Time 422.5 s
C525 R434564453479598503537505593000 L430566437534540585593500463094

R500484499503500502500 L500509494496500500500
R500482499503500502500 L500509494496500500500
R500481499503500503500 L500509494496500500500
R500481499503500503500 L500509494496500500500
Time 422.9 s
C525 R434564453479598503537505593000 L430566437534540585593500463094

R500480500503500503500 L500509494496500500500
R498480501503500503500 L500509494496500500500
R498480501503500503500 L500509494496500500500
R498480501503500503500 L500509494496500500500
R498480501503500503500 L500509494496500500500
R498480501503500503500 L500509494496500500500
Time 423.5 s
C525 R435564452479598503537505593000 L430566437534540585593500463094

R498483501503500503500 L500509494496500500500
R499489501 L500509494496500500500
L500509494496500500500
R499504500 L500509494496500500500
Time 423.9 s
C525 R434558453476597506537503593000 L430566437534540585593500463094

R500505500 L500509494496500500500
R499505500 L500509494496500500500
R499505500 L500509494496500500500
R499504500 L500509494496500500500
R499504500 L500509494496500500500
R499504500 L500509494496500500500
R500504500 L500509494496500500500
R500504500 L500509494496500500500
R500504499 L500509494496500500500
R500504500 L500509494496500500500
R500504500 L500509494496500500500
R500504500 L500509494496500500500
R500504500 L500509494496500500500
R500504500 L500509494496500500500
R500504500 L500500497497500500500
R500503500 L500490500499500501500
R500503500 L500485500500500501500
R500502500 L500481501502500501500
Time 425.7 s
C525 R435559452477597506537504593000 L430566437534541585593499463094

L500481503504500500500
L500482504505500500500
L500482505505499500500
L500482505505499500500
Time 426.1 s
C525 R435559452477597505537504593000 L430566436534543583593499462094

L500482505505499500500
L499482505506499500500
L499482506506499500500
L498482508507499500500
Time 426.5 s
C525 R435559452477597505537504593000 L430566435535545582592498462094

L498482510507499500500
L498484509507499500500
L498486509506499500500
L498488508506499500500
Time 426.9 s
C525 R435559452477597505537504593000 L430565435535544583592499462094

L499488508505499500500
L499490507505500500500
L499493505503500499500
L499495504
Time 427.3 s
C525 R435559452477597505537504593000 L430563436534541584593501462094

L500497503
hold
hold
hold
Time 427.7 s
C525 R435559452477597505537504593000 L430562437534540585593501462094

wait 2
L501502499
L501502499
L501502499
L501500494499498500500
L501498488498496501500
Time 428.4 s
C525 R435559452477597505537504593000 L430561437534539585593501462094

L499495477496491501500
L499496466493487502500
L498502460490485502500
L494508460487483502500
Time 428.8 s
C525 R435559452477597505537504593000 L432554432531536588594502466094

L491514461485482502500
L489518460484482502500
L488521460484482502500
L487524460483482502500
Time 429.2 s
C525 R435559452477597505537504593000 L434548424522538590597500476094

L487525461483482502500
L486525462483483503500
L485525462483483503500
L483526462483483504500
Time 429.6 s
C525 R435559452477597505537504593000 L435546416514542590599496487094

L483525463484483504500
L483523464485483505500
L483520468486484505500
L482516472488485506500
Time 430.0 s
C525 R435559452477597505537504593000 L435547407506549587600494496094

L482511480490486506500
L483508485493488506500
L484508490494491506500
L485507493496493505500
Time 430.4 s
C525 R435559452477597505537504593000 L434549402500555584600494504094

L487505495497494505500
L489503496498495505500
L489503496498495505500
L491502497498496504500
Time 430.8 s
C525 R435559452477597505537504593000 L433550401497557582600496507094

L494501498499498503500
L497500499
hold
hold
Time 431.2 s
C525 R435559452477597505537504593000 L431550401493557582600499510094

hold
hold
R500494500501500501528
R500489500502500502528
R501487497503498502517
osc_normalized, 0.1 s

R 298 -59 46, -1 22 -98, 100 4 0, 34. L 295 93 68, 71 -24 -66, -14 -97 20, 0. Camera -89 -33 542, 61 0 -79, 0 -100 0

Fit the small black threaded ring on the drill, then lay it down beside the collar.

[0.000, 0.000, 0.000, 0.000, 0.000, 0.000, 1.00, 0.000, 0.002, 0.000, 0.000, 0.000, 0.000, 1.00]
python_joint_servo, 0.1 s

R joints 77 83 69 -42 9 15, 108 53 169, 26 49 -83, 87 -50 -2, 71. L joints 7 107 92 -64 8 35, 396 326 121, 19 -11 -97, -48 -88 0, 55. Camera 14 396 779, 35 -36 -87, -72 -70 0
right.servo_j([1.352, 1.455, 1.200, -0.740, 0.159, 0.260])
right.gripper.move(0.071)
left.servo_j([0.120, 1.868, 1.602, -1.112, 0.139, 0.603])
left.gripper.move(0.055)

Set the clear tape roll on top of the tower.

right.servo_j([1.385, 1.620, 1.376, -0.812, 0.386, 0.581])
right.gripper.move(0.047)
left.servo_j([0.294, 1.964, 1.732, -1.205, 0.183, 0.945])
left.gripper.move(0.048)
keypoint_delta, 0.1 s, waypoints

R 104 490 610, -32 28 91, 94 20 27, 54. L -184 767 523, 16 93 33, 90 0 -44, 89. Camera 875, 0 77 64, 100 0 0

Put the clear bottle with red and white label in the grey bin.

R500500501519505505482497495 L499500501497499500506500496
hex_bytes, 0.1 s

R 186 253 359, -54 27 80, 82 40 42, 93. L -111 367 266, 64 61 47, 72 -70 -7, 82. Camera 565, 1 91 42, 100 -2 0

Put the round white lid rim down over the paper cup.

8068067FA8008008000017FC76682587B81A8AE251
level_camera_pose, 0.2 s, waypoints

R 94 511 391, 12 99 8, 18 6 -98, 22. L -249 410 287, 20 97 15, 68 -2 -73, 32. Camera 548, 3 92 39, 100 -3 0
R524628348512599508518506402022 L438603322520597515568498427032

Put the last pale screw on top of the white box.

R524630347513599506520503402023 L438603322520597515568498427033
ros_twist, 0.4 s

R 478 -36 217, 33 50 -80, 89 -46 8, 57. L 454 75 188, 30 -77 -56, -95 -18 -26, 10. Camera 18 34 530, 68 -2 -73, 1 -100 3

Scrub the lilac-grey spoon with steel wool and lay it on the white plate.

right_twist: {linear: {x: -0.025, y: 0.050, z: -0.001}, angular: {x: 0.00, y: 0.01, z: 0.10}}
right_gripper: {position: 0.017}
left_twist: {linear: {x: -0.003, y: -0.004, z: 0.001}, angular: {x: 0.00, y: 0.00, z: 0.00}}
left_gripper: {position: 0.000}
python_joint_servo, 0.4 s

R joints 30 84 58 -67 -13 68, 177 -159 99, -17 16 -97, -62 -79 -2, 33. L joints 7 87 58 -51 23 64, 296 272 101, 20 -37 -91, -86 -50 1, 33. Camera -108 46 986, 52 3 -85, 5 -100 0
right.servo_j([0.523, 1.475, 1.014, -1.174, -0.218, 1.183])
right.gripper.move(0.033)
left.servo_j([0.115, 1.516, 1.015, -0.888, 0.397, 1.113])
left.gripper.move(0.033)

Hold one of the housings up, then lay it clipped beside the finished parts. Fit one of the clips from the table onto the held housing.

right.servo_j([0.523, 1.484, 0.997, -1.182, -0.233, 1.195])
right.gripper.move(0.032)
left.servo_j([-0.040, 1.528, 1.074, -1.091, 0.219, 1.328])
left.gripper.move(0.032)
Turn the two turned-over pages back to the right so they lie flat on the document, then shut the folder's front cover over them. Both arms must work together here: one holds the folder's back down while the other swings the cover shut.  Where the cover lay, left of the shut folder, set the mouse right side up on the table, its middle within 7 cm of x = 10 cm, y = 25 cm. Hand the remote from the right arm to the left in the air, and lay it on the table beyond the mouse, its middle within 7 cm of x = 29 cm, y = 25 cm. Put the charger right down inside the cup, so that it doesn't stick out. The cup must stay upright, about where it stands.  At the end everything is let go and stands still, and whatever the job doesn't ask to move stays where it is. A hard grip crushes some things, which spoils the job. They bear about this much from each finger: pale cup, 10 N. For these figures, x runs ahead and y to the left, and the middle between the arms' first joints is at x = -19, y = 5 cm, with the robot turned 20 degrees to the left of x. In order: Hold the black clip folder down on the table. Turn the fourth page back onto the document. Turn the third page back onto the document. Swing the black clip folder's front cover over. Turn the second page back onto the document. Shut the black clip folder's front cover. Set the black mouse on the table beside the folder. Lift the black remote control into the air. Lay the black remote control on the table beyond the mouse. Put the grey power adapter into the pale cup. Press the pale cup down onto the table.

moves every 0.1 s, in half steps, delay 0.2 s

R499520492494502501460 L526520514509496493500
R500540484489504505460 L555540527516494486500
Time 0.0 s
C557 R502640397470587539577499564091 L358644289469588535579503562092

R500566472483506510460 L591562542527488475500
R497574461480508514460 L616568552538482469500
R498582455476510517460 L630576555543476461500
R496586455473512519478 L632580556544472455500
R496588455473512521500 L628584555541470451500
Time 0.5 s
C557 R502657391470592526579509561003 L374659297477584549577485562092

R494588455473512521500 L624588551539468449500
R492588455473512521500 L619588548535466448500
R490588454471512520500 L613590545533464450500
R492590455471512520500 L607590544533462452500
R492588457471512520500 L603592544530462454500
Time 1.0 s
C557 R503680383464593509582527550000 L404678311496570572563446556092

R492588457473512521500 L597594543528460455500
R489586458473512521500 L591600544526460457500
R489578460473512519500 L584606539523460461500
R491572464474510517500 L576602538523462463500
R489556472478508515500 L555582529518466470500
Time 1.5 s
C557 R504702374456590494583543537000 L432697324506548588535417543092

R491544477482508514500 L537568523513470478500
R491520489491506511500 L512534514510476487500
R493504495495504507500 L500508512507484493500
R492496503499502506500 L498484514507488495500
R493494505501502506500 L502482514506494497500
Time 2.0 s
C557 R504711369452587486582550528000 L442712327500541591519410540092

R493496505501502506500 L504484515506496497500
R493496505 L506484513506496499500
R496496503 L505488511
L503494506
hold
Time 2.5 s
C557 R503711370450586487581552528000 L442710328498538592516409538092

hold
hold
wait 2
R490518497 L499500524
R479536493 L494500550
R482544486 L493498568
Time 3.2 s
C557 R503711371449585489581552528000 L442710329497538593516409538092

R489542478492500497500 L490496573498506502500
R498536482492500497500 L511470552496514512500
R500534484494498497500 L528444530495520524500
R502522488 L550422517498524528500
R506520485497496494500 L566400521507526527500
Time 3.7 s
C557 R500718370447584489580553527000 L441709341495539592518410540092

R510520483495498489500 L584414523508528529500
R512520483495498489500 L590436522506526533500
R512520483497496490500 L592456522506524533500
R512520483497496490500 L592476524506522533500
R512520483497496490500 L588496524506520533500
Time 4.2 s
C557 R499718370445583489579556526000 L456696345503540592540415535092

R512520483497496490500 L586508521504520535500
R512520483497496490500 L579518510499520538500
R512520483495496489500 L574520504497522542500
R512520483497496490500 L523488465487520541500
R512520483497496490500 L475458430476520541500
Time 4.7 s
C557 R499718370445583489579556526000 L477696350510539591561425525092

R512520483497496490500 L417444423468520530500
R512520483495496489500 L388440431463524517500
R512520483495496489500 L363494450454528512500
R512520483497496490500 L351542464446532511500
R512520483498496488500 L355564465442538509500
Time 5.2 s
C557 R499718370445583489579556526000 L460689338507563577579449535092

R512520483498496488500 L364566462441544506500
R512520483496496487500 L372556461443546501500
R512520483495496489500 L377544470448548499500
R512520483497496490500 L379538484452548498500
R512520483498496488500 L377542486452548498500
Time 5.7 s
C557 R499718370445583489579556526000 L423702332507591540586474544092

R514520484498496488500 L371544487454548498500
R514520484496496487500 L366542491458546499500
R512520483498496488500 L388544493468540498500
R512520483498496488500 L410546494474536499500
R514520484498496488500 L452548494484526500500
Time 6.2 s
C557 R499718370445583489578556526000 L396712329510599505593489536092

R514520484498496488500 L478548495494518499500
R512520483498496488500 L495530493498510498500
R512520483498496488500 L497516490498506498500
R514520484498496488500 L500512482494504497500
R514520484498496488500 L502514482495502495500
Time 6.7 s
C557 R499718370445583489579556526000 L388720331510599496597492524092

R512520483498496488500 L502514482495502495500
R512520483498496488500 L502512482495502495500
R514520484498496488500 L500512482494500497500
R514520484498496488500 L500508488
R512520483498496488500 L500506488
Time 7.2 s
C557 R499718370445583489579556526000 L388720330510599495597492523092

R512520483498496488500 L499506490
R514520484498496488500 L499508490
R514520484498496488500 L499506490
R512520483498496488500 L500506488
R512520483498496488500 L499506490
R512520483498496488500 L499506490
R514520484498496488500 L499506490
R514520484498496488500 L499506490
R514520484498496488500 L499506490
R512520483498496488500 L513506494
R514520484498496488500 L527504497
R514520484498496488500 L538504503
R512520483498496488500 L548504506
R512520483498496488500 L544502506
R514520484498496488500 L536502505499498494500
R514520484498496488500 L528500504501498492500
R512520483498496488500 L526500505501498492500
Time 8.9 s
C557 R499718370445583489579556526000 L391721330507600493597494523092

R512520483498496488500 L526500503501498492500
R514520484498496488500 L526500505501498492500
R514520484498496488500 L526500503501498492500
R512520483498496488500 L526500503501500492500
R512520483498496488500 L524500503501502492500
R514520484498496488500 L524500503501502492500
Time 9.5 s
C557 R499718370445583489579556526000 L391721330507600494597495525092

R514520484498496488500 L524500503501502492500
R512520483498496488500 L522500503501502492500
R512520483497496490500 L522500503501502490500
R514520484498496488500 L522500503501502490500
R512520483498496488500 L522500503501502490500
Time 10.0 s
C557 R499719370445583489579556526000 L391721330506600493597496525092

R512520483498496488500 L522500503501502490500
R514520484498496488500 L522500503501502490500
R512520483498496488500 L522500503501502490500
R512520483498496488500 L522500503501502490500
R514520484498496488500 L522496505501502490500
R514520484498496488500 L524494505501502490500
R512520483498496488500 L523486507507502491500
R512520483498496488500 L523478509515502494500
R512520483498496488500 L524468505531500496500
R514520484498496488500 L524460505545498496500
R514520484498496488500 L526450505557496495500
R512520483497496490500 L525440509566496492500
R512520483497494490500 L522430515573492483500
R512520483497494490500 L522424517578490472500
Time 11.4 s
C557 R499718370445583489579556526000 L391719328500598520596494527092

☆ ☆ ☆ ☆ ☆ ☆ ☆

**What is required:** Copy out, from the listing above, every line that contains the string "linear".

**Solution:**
right_twist: {linear: {x: -0.025, y: 0.050, z: -0.001}, angular: {x: 0.00, y: 0.01, z: 0.10}}
left_twist: {linear: {x: -0.003, y: -0.004, z: 0.001}, angular: {x: 0.00, y: 0.00, z: 0.00}}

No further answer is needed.